On November 27, panic selling occurred in the Russian ruble. The ruble's exchange rate against the US dollar once fell by more than 8.5% to 114.75 rubles per US dollar, a new low in a year. The Russian ruble's exchange rate against the euro has also fallen below 120 rubles per euro, with an intraday drop of more than 9%. Since last Thursday, the ruble has fallen by more than 12% against the US dollar, and by more than 13% against the euro.


According to the Financial Associated Press, many analysts believe that there is no other reason for the ruble's fall except that Russia's military operations in Ukraine triggered a new round of tensions with the West and new financial sanctions.

According to CCTV News, on November 21, local time, the United StatesMinistry of FinanceThe Office of Foreign Assets Control (OFAC) issued a statement announcing the imposition of sanctions on Gazprombank, more than 50 Russian small and medium-sized banks, more than 40 Russian securities institutions and 15 Russian financial officials.

Sanctions on Russia's financial sector exacerbated the ruble's slide.

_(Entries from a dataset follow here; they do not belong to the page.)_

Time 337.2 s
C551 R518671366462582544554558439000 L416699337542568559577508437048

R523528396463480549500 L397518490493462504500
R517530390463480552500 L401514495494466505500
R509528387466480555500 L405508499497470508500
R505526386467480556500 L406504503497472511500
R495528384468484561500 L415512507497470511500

Sanctions disrupt foreign trade payments,Payments for oil and gas, in particular, have led to foreign currency shortages in the Russian market. Currently, many analysts predict that the U.S. dollar-ruble exchange rate may hit a level of 115 to 120 rubles per U.S. dollar before the end of the year.

A few days ago, Commerzbank foreign exchange analyst Tatha Ghose said in a report that the ruble has depreciated sharply in the past week as geopolitical conflicts and sanctions have affected Russia's energy and commodity trade, resulting in weak fundamentals. He said this was less evident if one looked only at the dollar against the ruble, as the greenback had risen strongly against emerging market currencies. "But it's clear when looking at the euro-ruble exchange rate, which has also been rising since mid-November."

Russia's economy has been hit by Western sanctions since the conflict between Russia and Ukraine. Russia's energy revenues fell by nearly a quarter last year, partly due to Western trade restrictions, including a $60-a-barrel price cap on Russian oil.

According to CCTV News,On November 27, local time, the Central Bank of Russia issued a statement stating that the Russian Central Bank will suspend the purchase of foreign currencies in the Russian domestic market from November 28, local time, to the end of 2024.

The Central Bank of Russia stated that this decision will help reduce volatility in the financial market, and that the Central Bank of Russia will decide whether to resume foreign currency purchases in early 2025 based on the country's actual economic situation.

The Russian Minister of Economy stated,The current depreciation of the ruble has nothing to do with fundamental factors. According to preliminary data from the Russian State Statistics Service, Russia's agricultural production fell by 3.8% year-on-year from January to October 2024, to 7.76 trillion rubles (approximately US$68.58 billion).


Picture source: Photo by Wang Jiaqi, a reporter from Every Journal

Russian Finance Minister Siluanov pointed out that the weak ruble is beneficial to export companies. However, the depreciation of the ruble will also increase the cost of imported goods and push up Russia's domestic inflation rate.

Starting from the end of 2023, the Russian Central Bank will maintain the key interest rate at 16%. However, against the backdrop of accelerating inflation, the bank raised it to 18% in July this year and to 19% in September.

All experts previously interviewed by RIA Novosti predicted that the key interest rate would rise. They just disagreed on whether it would reach 20% or 21%. Most analysts believe the rate-cutting cycle could begin next summer.According to an Agence France-Presse report on October 25, as inflation soared, the Central Bank of RussiaSignificant increaseinterest rate to 21%, raising the loan cost to more than 20%highest level in years.

After the hike, the country's interest rates exceeded the emergency rates introduced shortly after February 2022 and reached their highest level since 2003.

Russia's central bank directly blamed the inflation on the government's huge spending and said it may raise interest rates again if price increases do not slow down.In its announcement announcing the rate hike, the bank said:“Additional fiscal spending and the associated widening of the federal budget deficit in 2024 will have a pro-inflationary effect."

The conflict between Russia and Ukraine has led to a significant increase in Russian government spending, labor shortages in all areas of the economy, and soaring inflation. This yearIn September, Russian prices rose by 8.6%, more than twice the official inflation target (4.0%).